Technical Design Issues of Mobile, Collaborative and Locative Game

Posted: April 17th, 2005 | No Comments »

Mobile Learning with a Mobile Game: Design and Motivational Effects by Gerhard Schwabe, Christoph Göth at the University of Zürich, covers many technical design issues of mobile, locative and collaborative gaming I can relate to my experience with CatchBob!: Accuracy of positioning, play on the move, offline areas and response time and interface design.

Accuracy of Positioning
As soon as the players had to know the exact position of an object, the accuracy was not sufficient. They had to search in up to three rooms to find the hidden PDA in the first trial and the participants reported difficulties catching and solving location dependent tasks in our second trial. In the second trial, the law accuracy of the location information was reported as the single most important negative aspect.

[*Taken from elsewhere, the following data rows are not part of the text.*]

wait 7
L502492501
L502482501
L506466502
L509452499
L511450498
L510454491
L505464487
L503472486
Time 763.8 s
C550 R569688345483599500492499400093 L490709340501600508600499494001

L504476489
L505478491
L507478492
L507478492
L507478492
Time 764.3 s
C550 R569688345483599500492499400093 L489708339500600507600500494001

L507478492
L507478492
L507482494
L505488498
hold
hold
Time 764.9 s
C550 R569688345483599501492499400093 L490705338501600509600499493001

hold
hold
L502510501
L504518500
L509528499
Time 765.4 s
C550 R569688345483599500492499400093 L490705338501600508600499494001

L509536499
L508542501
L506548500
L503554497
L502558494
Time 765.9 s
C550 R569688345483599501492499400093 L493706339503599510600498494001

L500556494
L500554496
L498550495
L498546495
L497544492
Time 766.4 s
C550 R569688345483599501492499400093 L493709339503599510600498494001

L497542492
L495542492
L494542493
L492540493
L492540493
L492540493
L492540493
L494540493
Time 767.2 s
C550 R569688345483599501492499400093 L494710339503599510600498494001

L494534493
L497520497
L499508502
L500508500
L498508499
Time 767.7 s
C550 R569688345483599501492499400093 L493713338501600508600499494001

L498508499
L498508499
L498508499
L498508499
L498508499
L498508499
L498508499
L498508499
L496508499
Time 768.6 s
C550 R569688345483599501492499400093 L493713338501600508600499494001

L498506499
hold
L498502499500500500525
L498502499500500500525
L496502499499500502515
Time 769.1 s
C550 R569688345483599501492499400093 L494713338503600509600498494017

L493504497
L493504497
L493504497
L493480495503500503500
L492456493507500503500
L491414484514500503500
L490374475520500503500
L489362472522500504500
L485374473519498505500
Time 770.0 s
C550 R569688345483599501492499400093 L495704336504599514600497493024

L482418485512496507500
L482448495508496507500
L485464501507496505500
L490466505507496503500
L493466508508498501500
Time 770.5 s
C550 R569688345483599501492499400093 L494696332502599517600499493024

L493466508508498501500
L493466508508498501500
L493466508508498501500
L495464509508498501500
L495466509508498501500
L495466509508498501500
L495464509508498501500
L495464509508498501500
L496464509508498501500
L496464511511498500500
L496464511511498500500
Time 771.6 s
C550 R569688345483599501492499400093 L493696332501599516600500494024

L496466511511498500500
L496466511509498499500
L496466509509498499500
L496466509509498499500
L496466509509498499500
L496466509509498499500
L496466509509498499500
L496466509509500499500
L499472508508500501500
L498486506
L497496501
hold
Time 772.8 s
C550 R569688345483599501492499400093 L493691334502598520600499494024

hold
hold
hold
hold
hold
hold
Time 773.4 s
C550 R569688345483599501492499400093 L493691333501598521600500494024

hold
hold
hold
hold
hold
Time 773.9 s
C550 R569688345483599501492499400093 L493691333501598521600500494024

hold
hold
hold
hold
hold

There were two parts to this problem: the low precision of the location information and the representation of this low precision on screen.
Play on the move
The size of the maps does not appear to be a major problem as they covered half the PDA screen and the participants did not have problems reading when standing. Rather, they did not succeed to synchronize their heads to the movemements of the device in the hand. Furthermore the cognitive load of translating an abstract two-dimensional map to into a trhee-dimensional building was high.
Offline areas and response time
Frequent updating of position is one most important requirements of mobile games. The players waht a near real-time reaction of the client. This means, the mobile game has to have both a good caching algorithm, and an efficient data transmission strategy.
Interface design
Observatin of the players showed that navigation with the drop-down menu and using the pen of the PDA was not really intuitive. The use of the PDA was much more like the use of an “automat”.

They discussus the effects of their design using the six structural elements that charecterise games: 1) rules, 2) goald and objectives, 3) outcome and feedback whci measure theh progress against tht goals, 4) conflicts, competition, challenge and opposition, 5) interaction, that is the social apsect in the game and 6) the representation or story exaggerating interesting aspects of reality.